Raw change against contribution
Placing the raw differences and the contributions side by side makes the reordering explicit. Fecundity dominates the left panel and adult survival the right.
ord <- res |> arrange(desc(abs(raw))) |> pull(short)
long <- res |>
transmute(short,
`Raw vital-rate difference` = raw,
`LTRE contribution` = contr) |>
pivot_longer(-short, names_to = "panel", values_to = "value") |>
mutate(short = factor(short, levels = rev(ord)),
panel = factor(panel, levels = c("Raw vital-rate difference", "LTRE contribution")),
sign = ifelse(value >= 0, "pos", "neg"))
ggplot(long, aes(value, short, fill = sign)) +
geom_col(width = 0.62) +
geom_vline(xintercept = 0, colour = te_faint, linewidth = 0.4) +
scale_fill_manual(values = c(pos = te_forest, neg = te_brick)) +
facet_wrap(~panel, scales = "free_x") +
labs(title = "Biggest raw change is not the biggest contribution",
subtitle = "Fecundity has the largest raw change; adult survival, far more sensitive, contributes most",
x = NULL, y = NULL) +
theme_te()
Prospective and retrospective, side by side
The two analyses answer different questions and should not be confused. A sensitivity or elasticity analysis is prospective: it takes one matrix and asks which rate to target to raise growth in future, regardless of how much that rate actually varies.
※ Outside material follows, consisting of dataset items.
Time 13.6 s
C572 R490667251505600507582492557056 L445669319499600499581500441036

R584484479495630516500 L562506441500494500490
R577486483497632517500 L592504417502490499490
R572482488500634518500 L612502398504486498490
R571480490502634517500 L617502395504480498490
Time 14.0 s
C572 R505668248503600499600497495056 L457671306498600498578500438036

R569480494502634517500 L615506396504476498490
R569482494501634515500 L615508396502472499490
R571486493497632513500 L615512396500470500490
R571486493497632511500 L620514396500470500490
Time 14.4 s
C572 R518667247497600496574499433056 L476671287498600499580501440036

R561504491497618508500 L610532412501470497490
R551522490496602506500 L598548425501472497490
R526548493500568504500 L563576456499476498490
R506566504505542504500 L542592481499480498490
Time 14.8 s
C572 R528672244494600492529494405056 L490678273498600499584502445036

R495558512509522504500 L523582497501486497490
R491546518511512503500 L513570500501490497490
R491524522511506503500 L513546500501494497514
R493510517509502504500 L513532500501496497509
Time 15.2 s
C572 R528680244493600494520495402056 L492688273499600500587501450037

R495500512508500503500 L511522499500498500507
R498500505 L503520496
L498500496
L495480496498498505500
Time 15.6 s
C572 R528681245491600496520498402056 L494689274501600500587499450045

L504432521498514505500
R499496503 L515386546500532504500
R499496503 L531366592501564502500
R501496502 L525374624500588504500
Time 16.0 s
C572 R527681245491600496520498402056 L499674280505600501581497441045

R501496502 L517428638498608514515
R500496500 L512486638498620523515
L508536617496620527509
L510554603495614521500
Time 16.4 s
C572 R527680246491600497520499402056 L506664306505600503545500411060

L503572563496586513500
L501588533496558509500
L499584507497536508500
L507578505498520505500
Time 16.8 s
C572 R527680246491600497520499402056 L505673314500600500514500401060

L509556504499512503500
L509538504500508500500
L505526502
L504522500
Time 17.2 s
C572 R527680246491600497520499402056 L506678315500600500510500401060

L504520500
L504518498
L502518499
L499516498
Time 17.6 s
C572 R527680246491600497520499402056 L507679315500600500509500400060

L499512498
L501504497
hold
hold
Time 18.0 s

An LTRE is retrospective: it takes two matrices that already differ and asks which of the differences that happened accounts for the gap in growth. A rate can be highly sensitive yet contribute nothing to an LTRE because it did not differ between the groups, and a rate can differ a lot yet contribute little because growth is insensitive to it. Reading the two together, the prospective sensitivity from the companion post and the retrospective contribution here, is how you tell what could matter from what did.
References
Caswell H 1989. Ecological Modelling 46(3-4):221-237 (10.1016/0304-3800(89)90019-7).
Caswell H 1996. Ecological Modelling 88(1-3):73-82 (10.1016/0304-3800(95)00070-4).
Caswell H 2000. Ecology 81(3):619-627 (10.1890/0012-9658(2000)081[0619:PARPAT]2.0.CO;2).
de Kroon H, Plaisier A, van Groenendael J, Caswell H 1986. Ecology 67(5):1427-1431 (10.2307/1938700).